為了進行比較,亦進行使用邊框部較寬之接著托盤之試製。 For comparison, a trial production using a tray with a wide frame portion was also carried out.

圖12係比較例中之防濕體與陣列基板之接著時之模式性剖面圖。 Fig. 12 is a schematic cross-sectional view showing the adhesion of the moisture-proof body and the array substrate in the comparative example.

於該比較例中,接著托盤84之邊框部85之寬度充分地寬於防濕體15之凸緣部50之寬度。於該比較例中,接著托盤84之邊框寬度為20mm。該接著托盤84之凹部86之大小係設為與實施形態之接著托盤80之凹部82之大小相同。 In this comparative example, the width of the frame portion 85 of the tray 84 is sufficiently wider than the width of the flange portion 50 of the moistureproof body 15. In this comparative example, the width of the frame of the tray 84 was 20 mm. The size of the recess 86 of the tray 84 is the same as the size of the recess 82 of the tray 80 of the embodiment.

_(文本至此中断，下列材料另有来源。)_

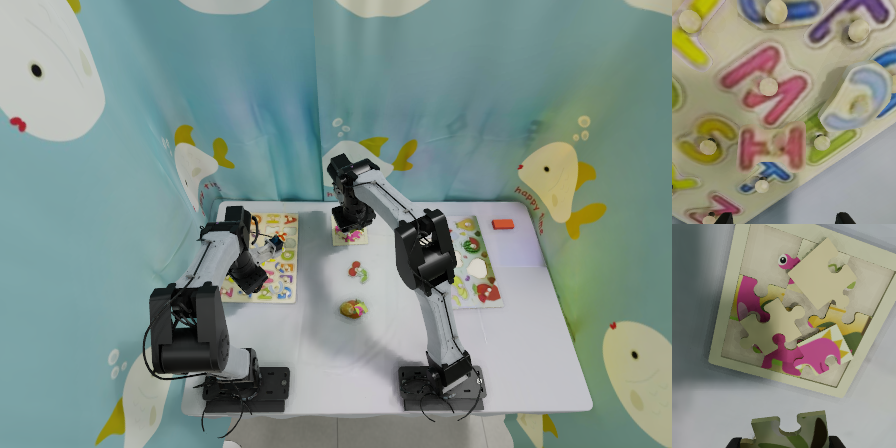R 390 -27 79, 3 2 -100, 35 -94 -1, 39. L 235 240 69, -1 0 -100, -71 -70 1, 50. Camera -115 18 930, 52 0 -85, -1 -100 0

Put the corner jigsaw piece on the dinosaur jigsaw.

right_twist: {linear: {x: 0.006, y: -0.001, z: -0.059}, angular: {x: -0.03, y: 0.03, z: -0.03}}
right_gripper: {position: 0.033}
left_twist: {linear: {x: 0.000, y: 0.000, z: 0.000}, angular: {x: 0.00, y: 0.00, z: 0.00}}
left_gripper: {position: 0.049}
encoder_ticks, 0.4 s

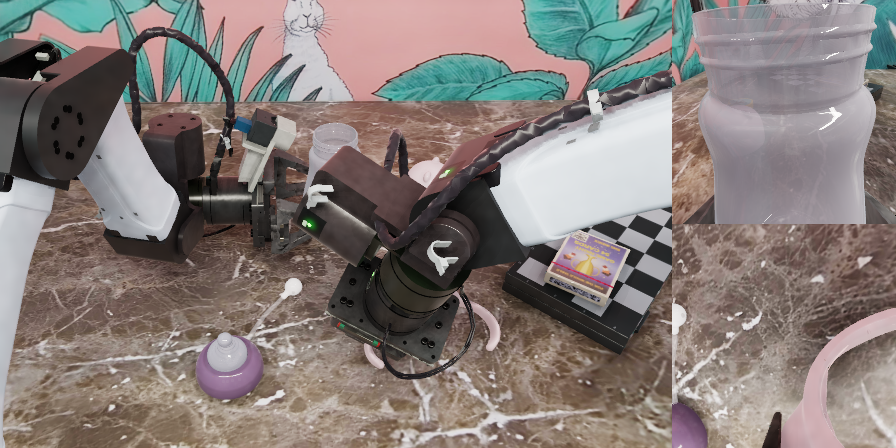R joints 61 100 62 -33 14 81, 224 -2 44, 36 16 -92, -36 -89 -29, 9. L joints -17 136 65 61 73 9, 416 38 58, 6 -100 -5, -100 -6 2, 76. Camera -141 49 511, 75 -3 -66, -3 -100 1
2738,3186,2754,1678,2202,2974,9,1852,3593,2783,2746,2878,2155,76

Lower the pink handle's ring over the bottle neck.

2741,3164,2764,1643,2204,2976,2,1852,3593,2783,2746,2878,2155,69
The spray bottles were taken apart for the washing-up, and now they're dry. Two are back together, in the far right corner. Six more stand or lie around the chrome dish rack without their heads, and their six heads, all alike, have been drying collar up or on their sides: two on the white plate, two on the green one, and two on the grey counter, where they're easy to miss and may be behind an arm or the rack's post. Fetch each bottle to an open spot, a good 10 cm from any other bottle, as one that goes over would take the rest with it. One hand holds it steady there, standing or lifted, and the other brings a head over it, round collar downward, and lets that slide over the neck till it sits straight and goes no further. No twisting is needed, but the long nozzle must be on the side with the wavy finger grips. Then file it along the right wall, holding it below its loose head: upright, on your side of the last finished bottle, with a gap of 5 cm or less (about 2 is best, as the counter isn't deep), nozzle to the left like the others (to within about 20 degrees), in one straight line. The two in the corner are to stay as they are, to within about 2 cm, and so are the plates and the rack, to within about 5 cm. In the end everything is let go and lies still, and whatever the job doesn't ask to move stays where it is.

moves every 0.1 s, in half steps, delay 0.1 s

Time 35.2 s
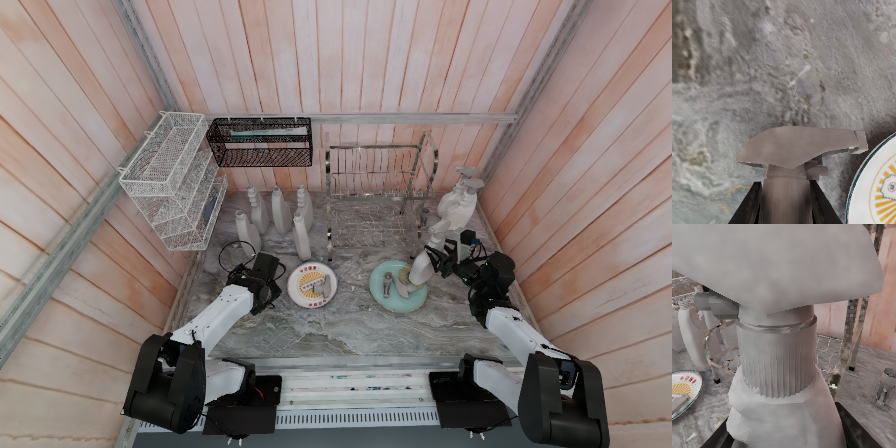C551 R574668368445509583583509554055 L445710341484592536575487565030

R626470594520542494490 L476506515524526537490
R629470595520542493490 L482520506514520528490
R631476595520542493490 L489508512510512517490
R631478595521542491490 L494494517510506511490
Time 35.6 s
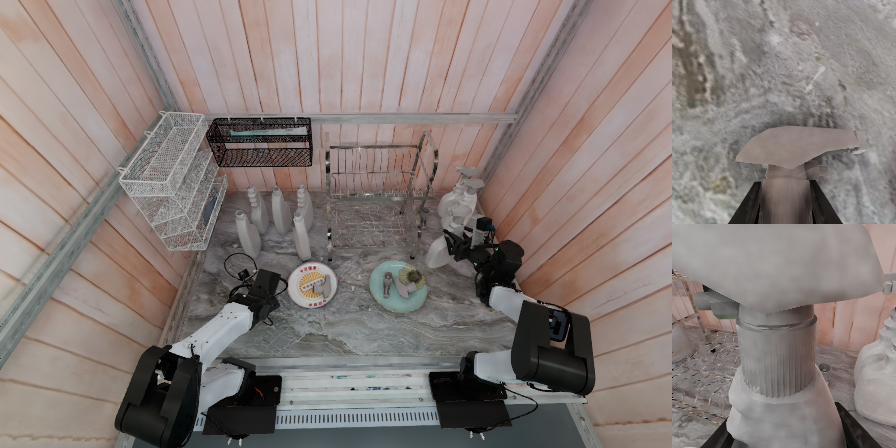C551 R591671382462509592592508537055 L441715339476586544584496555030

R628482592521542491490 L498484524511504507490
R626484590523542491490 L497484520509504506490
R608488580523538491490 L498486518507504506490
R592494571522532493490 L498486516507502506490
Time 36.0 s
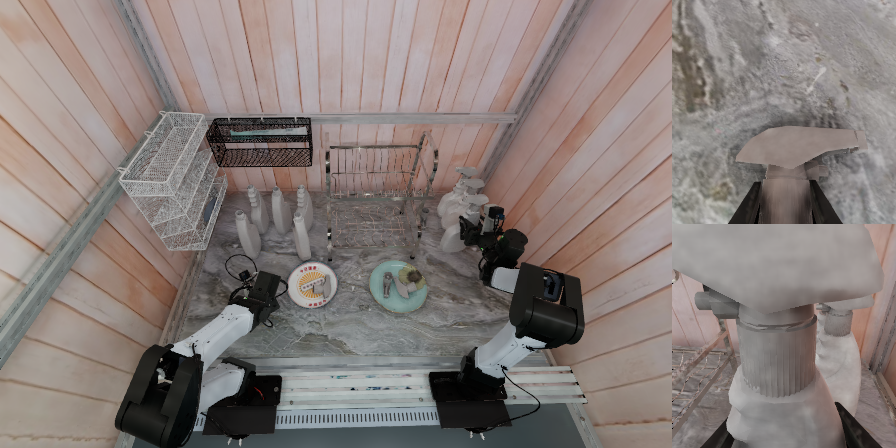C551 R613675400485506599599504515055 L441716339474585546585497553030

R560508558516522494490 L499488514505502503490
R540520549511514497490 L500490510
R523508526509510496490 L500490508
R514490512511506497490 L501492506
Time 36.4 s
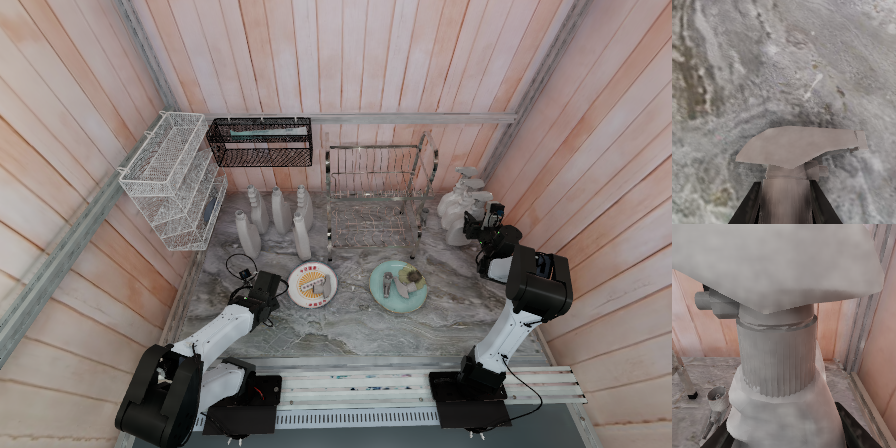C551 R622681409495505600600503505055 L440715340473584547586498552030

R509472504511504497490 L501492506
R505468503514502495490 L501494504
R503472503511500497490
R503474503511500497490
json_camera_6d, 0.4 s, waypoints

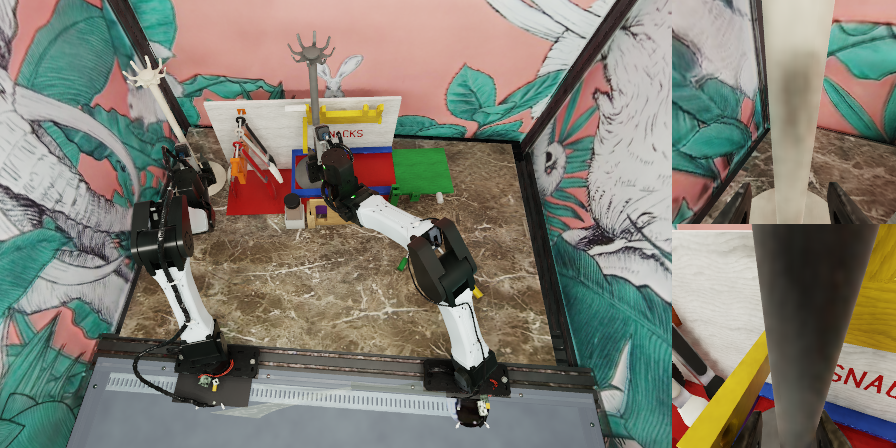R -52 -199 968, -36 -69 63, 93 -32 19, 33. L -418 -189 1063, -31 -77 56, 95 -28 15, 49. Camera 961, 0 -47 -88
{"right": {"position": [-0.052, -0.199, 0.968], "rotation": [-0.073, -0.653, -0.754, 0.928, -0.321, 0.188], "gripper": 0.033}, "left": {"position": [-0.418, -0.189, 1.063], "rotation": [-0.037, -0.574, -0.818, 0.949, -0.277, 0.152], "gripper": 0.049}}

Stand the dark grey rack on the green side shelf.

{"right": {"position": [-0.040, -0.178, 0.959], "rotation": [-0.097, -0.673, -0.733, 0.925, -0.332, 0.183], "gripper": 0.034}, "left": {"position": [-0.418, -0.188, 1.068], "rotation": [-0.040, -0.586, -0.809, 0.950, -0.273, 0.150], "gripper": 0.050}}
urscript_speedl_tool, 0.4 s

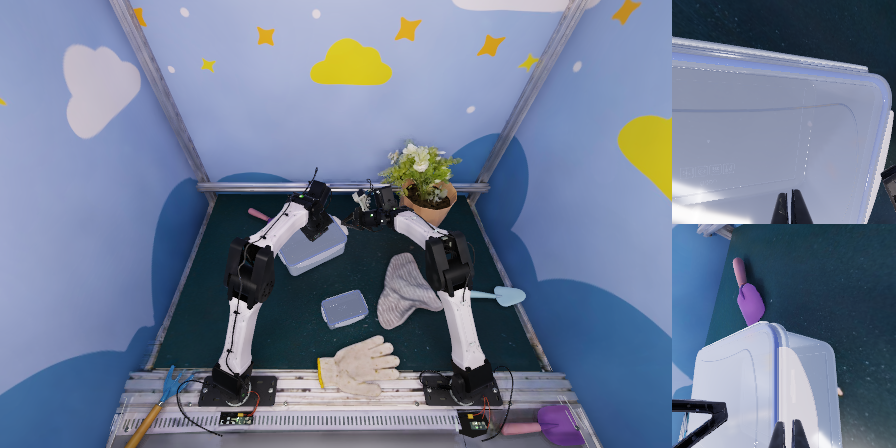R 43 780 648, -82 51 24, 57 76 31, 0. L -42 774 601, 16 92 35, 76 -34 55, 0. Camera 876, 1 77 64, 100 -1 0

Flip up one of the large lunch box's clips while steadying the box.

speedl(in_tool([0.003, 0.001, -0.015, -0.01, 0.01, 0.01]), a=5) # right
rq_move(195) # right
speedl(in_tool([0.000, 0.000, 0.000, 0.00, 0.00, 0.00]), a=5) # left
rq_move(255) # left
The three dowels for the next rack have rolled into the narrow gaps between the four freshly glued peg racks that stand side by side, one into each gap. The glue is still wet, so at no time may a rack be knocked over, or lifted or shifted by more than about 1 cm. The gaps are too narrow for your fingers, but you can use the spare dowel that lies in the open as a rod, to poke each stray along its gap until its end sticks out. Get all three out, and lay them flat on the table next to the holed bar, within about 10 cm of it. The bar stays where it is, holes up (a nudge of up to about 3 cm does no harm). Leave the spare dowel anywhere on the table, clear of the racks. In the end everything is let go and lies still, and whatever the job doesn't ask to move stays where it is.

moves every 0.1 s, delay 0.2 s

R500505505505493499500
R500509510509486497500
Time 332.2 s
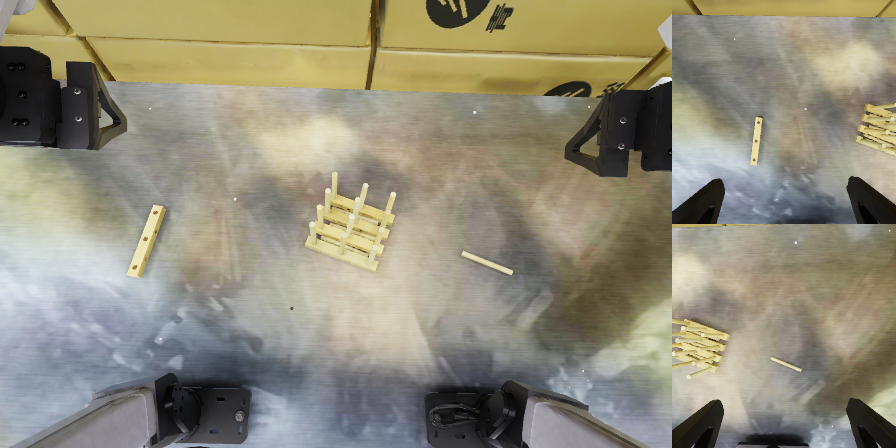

圖13係表示於本實施形態之比較例中改變接著劑之塗佈量與加壓力之情形時之接著層向防濕體之凸緣部外側之溢出寬度之試製評價結果的曲線圖。圖14係表示於本實施形態之比較例中改變接著劑之塗佈量與加壓力之情形時之接著劑向防濕體之凸緣部外側之溢出高度之試製評價結果的曲線圖。 Fig. 13 is a graph showing the results of trial production evaluation of the overflow width of the adhesive layer to the outside of the flange portion of the moisture-proof body when the application amount of the adhesive is applied and the pressure is applied in the comparative example of the present embodiment. Fig. 14 is a graph showing the results of trial production evaluation of the overflow height of the adhesive agent to the outside of the flange portion of the moisture-proof body when the application amount of the adhesive is applied and the pressure is applied in the comparative example of the embodiment.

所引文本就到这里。